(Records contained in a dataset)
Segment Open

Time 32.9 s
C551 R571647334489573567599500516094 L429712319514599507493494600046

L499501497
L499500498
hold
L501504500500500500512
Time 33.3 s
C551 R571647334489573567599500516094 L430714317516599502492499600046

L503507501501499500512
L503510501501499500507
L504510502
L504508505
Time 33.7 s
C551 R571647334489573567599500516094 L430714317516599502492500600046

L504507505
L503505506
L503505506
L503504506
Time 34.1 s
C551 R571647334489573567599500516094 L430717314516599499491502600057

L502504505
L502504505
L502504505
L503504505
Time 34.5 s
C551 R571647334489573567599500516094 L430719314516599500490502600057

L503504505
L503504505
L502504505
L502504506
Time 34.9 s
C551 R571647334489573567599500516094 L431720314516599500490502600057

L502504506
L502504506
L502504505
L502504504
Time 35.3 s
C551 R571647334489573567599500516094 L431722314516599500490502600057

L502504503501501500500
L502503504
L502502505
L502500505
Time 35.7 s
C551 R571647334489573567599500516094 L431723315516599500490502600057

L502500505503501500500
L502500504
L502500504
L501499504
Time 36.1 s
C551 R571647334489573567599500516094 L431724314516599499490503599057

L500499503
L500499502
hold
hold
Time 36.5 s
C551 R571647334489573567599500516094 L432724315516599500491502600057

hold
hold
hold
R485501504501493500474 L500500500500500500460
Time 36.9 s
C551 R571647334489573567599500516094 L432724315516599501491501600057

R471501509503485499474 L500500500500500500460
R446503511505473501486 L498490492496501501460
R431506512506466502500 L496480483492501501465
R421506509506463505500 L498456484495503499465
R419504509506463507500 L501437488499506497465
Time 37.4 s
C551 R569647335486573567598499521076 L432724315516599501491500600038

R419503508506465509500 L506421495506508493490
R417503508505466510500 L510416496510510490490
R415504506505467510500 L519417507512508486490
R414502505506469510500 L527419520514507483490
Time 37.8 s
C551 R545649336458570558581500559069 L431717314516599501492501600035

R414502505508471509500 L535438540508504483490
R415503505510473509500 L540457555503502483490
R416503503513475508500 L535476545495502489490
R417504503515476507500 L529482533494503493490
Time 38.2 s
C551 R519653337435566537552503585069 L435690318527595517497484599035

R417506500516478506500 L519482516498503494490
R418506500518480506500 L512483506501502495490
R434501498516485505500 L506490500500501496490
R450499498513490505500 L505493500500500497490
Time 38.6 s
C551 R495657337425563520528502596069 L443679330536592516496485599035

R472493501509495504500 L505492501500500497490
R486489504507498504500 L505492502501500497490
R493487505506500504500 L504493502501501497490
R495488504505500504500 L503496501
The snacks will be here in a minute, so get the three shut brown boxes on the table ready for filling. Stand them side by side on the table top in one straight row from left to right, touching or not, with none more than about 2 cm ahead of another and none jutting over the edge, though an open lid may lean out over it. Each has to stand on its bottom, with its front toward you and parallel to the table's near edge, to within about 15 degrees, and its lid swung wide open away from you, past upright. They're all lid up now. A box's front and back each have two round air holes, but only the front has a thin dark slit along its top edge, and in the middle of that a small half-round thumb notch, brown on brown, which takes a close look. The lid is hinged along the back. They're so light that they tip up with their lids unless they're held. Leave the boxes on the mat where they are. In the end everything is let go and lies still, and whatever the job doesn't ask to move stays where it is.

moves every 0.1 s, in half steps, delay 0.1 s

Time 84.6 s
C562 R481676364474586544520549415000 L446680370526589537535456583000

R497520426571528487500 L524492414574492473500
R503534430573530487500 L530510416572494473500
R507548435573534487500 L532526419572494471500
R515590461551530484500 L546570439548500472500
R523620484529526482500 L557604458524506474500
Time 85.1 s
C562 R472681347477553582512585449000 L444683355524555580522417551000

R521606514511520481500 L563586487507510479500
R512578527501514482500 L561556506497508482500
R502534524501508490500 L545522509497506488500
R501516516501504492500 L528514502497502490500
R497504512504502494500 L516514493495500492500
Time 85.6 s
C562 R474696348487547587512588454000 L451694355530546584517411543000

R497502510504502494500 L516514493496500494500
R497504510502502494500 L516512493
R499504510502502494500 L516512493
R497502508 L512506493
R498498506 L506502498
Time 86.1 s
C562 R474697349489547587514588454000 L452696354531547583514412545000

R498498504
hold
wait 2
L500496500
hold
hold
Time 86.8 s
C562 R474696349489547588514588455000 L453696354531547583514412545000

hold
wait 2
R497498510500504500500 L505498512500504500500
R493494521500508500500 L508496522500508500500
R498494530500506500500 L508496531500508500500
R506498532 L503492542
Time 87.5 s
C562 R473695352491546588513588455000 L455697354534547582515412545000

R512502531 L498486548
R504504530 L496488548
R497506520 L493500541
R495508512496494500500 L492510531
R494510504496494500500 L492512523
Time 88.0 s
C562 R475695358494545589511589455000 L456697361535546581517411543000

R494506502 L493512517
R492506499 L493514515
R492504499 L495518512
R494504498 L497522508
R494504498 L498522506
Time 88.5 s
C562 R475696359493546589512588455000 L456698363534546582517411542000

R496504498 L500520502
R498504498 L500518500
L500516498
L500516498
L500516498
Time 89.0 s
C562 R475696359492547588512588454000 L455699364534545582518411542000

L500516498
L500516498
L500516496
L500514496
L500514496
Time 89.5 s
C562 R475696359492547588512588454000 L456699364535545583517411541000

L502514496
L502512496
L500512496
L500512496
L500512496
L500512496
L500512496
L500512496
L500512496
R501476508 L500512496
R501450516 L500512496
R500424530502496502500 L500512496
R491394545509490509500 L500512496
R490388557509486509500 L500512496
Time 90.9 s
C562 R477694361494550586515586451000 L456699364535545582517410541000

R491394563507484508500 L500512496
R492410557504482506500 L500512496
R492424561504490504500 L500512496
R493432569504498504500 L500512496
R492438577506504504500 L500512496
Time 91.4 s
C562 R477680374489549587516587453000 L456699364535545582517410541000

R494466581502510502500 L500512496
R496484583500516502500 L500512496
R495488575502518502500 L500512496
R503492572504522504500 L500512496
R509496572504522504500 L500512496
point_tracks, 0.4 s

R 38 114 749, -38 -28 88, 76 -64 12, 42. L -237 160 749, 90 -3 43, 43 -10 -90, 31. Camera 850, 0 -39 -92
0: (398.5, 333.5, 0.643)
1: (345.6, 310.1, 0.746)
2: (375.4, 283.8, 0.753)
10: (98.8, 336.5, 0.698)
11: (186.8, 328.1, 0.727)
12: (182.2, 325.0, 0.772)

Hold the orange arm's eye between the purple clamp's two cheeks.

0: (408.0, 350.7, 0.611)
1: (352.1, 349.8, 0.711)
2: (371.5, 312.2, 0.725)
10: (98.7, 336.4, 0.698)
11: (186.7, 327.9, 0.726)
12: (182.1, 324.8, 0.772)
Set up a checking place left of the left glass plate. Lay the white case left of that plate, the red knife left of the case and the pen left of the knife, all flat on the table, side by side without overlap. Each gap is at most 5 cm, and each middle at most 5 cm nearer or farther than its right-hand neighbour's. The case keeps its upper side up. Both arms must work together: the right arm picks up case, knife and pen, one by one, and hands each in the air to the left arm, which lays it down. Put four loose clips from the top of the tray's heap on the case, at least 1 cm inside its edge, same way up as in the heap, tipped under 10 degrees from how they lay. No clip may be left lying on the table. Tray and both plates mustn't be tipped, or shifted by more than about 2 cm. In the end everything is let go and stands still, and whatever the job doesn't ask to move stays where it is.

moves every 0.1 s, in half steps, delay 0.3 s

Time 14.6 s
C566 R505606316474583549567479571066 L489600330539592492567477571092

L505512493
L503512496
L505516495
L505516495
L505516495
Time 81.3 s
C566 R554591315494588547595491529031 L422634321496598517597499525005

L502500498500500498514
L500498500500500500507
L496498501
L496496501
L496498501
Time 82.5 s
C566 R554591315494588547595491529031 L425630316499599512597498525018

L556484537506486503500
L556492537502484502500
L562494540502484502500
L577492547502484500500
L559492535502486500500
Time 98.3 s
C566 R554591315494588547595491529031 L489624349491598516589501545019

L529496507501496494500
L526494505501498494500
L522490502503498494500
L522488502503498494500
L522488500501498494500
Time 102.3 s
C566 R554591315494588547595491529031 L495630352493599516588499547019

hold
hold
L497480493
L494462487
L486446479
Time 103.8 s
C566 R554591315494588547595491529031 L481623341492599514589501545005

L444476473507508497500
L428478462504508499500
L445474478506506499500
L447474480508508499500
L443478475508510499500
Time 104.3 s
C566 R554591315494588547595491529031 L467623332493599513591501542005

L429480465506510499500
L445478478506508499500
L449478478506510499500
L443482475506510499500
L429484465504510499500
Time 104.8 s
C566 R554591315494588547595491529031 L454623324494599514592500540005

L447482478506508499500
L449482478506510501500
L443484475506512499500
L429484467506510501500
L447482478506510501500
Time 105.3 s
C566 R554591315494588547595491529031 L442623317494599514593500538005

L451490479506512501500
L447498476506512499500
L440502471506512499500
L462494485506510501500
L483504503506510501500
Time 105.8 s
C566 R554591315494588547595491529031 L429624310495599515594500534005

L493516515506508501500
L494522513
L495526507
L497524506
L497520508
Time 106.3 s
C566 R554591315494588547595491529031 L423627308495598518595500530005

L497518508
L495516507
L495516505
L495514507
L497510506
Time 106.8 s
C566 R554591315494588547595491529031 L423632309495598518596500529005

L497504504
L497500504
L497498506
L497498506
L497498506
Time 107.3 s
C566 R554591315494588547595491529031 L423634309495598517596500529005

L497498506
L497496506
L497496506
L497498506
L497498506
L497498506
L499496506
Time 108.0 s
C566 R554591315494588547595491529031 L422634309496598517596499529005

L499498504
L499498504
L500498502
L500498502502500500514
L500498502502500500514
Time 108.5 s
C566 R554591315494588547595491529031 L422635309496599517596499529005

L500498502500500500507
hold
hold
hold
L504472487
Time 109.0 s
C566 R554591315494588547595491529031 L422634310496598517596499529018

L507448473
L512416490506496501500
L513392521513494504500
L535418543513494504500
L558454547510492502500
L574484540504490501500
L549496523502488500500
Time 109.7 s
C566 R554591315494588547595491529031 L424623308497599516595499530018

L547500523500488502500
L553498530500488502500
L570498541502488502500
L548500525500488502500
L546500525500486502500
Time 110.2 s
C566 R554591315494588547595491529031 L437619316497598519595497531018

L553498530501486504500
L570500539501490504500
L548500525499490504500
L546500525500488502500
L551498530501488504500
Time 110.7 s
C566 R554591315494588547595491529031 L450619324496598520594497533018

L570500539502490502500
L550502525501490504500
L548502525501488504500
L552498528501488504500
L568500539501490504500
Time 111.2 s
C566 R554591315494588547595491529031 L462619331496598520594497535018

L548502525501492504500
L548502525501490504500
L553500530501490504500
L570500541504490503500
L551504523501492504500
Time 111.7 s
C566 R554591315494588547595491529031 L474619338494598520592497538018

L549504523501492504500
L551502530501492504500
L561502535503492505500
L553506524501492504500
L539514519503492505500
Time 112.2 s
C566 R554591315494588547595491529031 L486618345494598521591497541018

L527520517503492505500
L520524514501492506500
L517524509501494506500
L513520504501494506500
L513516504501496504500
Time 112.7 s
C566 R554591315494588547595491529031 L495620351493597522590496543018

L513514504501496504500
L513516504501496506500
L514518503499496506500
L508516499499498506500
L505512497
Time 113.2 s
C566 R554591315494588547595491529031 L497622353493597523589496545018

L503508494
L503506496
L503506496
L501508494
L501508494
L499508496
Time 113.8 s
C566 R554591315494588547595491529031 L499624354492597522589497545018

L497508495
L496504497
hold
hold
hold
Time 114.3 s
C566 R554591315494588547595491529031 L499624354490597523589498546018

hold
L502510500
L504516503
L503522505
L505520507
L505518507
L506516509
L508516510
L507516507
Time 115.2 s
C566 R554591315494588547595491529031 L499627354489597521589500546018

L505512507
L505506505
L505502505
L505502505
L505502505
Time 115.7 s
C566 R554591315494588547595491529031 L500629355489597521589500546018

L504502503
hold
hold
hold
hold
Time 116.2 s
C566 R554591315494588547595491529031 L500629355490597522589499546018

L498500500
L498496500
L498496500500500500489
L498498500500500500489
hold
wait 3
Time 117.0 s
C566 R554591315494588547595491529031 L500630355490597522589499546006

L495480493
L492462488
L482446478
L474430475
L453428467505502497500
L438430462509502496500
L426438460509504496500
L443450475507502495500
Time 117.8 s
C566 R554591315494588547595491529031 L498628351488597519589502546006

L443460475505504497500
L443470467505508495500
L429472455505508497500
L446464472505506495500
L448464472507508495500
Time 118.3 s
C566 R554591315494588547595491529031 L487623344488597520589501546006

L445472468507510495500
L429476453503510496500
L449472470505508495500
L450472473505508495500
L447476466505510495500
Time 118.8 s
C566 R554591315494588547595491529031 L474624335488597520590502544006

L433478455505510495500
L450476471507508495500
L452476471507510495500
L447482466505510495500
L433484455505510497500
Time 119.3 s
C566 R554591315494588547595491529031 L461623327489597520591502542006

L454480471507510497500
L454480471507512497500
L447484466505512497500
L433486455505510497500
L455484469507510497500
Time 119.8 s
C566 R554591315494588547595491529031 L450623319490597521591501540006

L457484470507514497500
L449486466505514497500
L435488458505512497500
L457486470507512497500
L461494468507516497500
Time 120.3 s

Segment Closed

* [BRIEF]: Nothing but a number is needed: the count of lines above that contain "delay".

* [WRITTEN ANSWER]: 2